Einleitung
Burning-Mouth-Syndrom

Unter Burning-Mouth-Syndrom (BMS) (Synonyme: Glossalgie, Glossodynie, Glossopyrosis; StomatopyrosisICD-10-GM K14.6: Glossodynie) fasst man das Zungen- und Mundschleimhautbrennen zusammen. Auch Beschwerden wie Jucken oder Kribbeln im Mund zählen dazu.

Das Mundschleimhautbrennen zählt zum orofazialen Schmerzsyndrom.

Beim Burning-Mouth-Syndrom können keine Veränderungen der Zunge oder der Mundschleimhaut festgestellt werden, da diese Bezeichnung sich ausschließlich auf die idiopathische Form bezieht. Die unter Differentialdiagnosen genannten Krankheiten müssen vor Diagnosestellung eines Burning-Mouth-Syndroms ausgeschlossen werden.

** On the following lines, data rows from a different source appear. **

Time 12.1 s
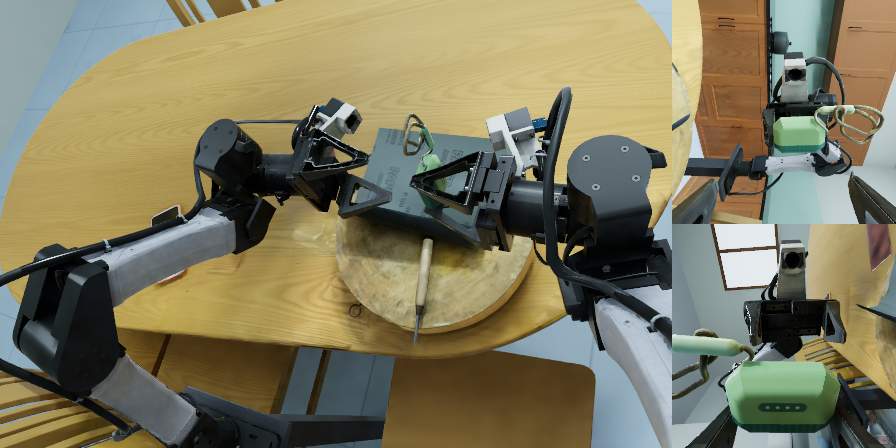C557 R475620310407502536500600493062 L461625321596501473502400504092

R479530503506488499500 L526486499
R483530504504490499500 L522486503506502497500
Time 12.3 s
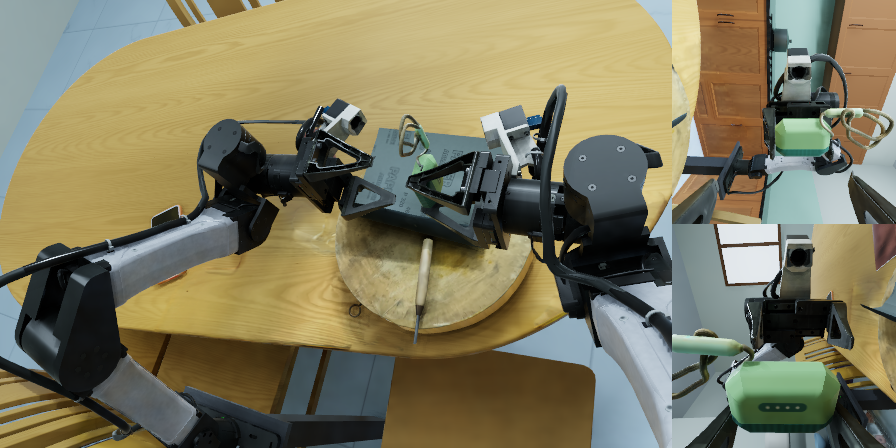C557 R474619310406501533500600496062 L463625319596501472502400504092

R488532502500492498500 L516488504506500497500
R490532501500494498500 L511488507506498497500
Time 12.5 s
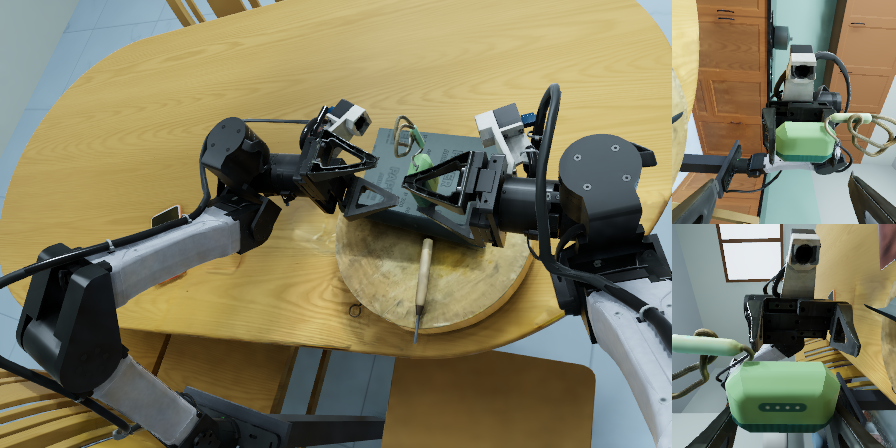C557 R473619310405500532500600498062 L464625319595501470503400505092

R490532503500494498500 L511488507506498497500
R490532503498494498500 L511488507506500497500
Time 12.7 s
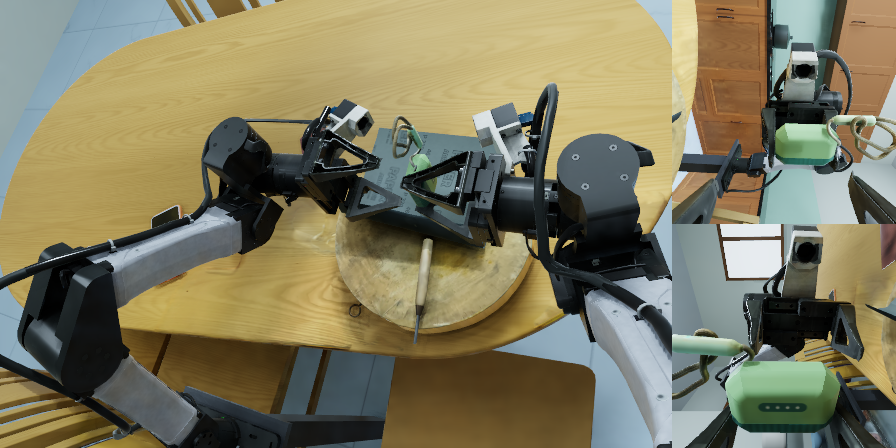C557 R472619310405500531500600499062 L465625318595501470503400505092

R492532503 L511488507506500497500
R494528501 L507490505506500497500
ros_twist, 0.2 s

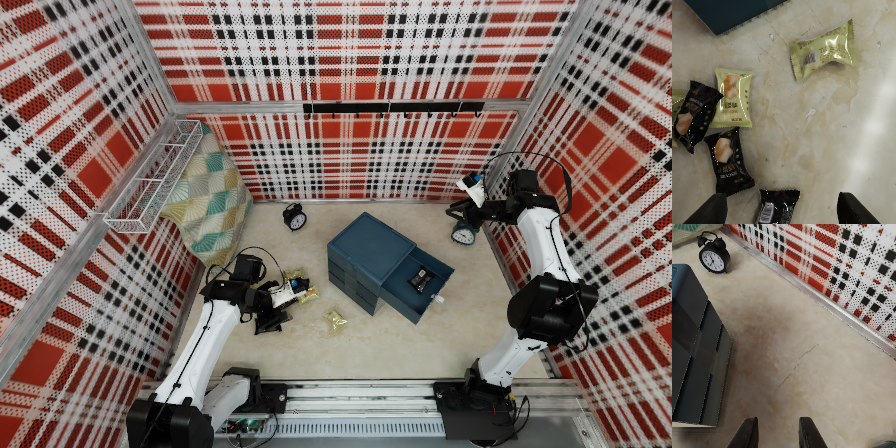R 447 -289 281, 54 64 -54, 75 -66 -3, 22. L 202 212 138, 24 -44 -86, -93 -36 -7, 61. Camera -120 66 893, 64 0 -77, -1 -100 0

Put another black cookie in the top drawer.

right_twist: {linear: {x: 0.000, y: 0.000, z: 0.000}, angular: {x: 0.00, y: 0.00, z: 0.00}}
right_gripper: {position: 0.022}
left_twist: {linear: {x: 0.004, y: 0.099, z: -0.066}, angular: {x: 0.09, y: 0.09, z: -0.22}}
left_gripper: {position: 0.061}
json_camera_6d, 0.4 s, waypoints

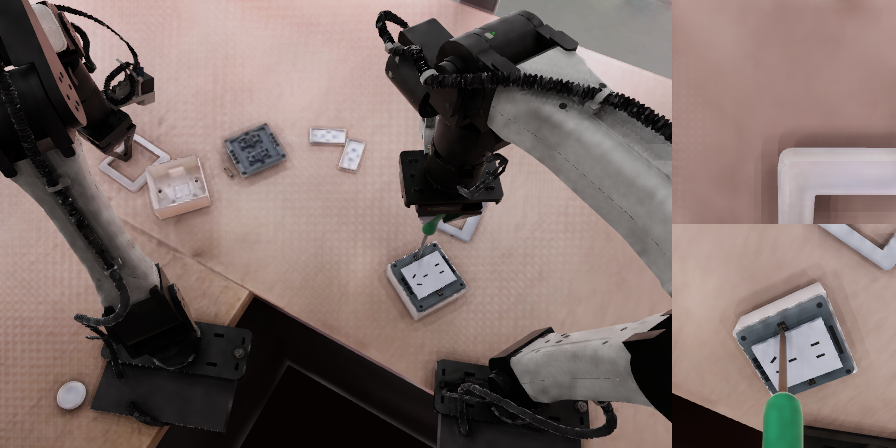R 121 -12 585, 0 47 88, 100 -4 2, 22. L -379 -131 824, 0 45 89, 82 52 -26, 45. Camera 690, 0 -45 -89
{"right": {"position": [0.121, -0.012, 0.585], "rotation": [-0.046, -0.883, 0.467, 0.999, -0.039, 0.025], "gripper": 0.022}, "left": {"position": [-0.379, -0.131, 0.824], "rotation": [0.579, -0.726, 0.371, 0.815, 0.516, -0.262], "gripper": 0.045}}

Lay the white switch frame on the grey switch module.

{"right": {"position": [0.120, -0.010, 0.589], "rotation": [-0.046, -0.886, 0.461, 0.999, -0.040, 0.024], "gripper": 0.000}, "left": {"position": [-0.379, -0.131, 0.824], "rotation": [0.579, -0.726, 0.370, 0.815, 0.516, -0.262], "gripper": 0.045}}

Bei vorliegender Erkrankung als Ursache für das Mundbrennen spricht man von einem sekundären BMS. Bevor man die Diagnose eines primären BMS – dem eigentlichen Burning-Mouth-Syndrom – stellt, sollte ein sekundäres BMS immer ausgeschlossen sein.

Das primäre BMS, dass mit Brennen und Schmerzen der Schleimhaut einhergeht, besteht im Regelfall länger als 4 bis 6 Monate und tritt nahezu täglich auf.

Geschlechterverhältnis: Frauen sind deutlich häufiger betroffen als Männer (3,5-13 : 1).

Häufigkeitsgipfel: Die Erkrankung tritt vorwiegend zwischen dem 45. und 50. Lebensjahr auf.

Die Prävalenz (Krankheitshäufigkeit) liegt bei ca. 5 % (in Deutschland); weltweit 0,7-15 %

Verlauf und Prognose: Das Burning-Mouth-Syndrom kann als Begleitsymptom allgemeiner Erkrankungen oder auch bei Veränderungen der Mundschleimhaut auftreten. Das brennende Gefühl ist meist in den vorderen zwei Dritteln der Zunge, im vorderen Teil des harten Gaumens und in den Unterlippen zu spüren. Im Verlauf des Tages nehmen die Beschwerden in der Regel zu. Während des Essens bessern sich die Missempfindungen. Häufig kommt es parallel zu Störungen des Geschmacksempfinden sowie der Speichelbildung.

Komorbiditäten (Begleiterkrankungen): Die meisten Patienten mit BMS haben zudem psychologische oder psychiatrische Störungen (Angst, Depression).